The consequence of Goldilocks-like promises are most prominent in the public pension arena. Last Monday, the New York Times ran the story of tiny (700 people) Loyalton, California, a small town with four retired public employees. In 2012, the town opted out of CalPERS (California Public Employees Retirement System), because the annual cost of $30,000 was crimping their budget. CalPERS then sent the town a bill for $1,600,000 to fully fund the pensions of the four retirees, else annual pension payments would be reduced by about 60 percent. CalPERS only fully funds pension plans when a participant chooses to leave. They assume (probably correctly) that if an exception is made to Loyalton, the rest of the 3,007 participating governments will want similar treatment. Four people and the forgiveness of $1,600,000 doesn’t seem like much for a fund with total assets of $290 billion. But, could CalPERS afford to treat the other 560,000 retired public pensioners as liberally? Should contract law be abrogated so dismissively?

 

In August, Pensions & Investments wrote of a Pension Finance Task Force (PFTF), a joint effort created by the American Academy of Actuaries (AAA) and the Society of Actuaries (SoA).  The task force was not allowed to publish their findings. They had concluded that, since public pension plans are purported to be default-free obligations, they should use default-free interest rates when determining the discount rate to estimate returns and calculate future obligations. For example, the risk-free yield on the 30-Year Treasury is 2.5 percent. Yet the current actuarial practice is to use 7.5 percent. The more conservative number would add significantly to liabilities.  The Economist recently suggested that using a discount rate of 4% would mean that the average public pension fund would have a funding ratio of 45%, not the 72% used by the Center for Retirement Research. Using the higher rate makes funding look less of a problem than it is. It is delusional, at a time when $12 trillion in global debt has been issued at negative interest rates.

 

This is a big problem. Five states – Connecticut, Massachusetts, New Jersey, Illinois and Kentucky – have the largest unfunded liabilities. New Jersey has the highest pension debt per resident: $15,000. The underfunded portion of Illinois pensions has increased 500% since 1995, and 75% in the past five years! Scranton (PA) city auditors calculated that police and fire pension funds will be depleted in three to five years. If the discount rate used was actually the Thirty-year Treasury, estimates suggest the shortfall would exceed $3 trillion, instead of the $968 billion reported for fiscal 2013. Stephen Moore, writing in Investors’ Business Daily two years ago, put the unfunded number between one and five trillion dollars.

 

There are no easy solutions for a country with generous public retirement benefits and an aging population, apart from simply expunging the elderly, an unappealing suggestion to me. The best option – grow the economy.

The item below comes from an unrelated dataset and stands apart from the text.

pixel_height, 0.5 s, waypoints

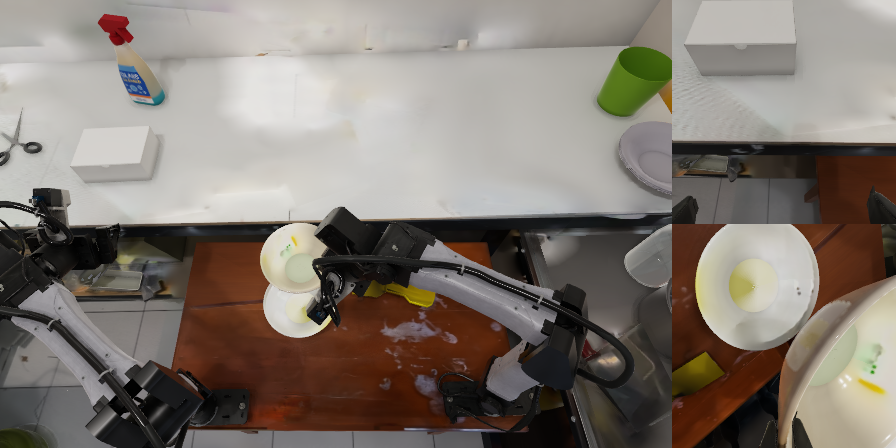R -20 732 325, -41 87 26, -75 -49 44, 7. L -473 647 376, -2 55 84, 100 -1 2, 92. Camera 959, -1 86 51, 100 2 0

Other measures include: an increase in tax rates, which would hamper economic growth; raise retirement ages, which would further worsen youth employment; reduce contractually agreed-to pension payments, which may be illegal; convert existing and future plans from defined benefit to defined contribution plans, which will have to be done. It will probably take some combination. It is not unionization per se that is the problem. It is the willingness of politicians to make promises they cannot keep. Unions, though, are not innocent. In 2014, four public sector unions (NEA, AFT, SEIU and the AFSC&ME) contributed $85.6 million to political campaigns, with all but $210,000 going to profligate Democrats.

 

ObamaCare has made entitlements costlier. Debt, will increase should Hillary Clinton’s plan to provide free public college education be adopted. Debt and pension obligations have hampered infrastructure rebuild and military preparedness. They are a reason the Fed has kept interest rates so low. God help us, should we again face a crisis as we did in 1941, 2001 and 2008. Politicians should address these concerns. Thus far they have chosen a broom and a carpet.

 

Promises promises you knew you’d never keep.” But at some point the piper must be paid.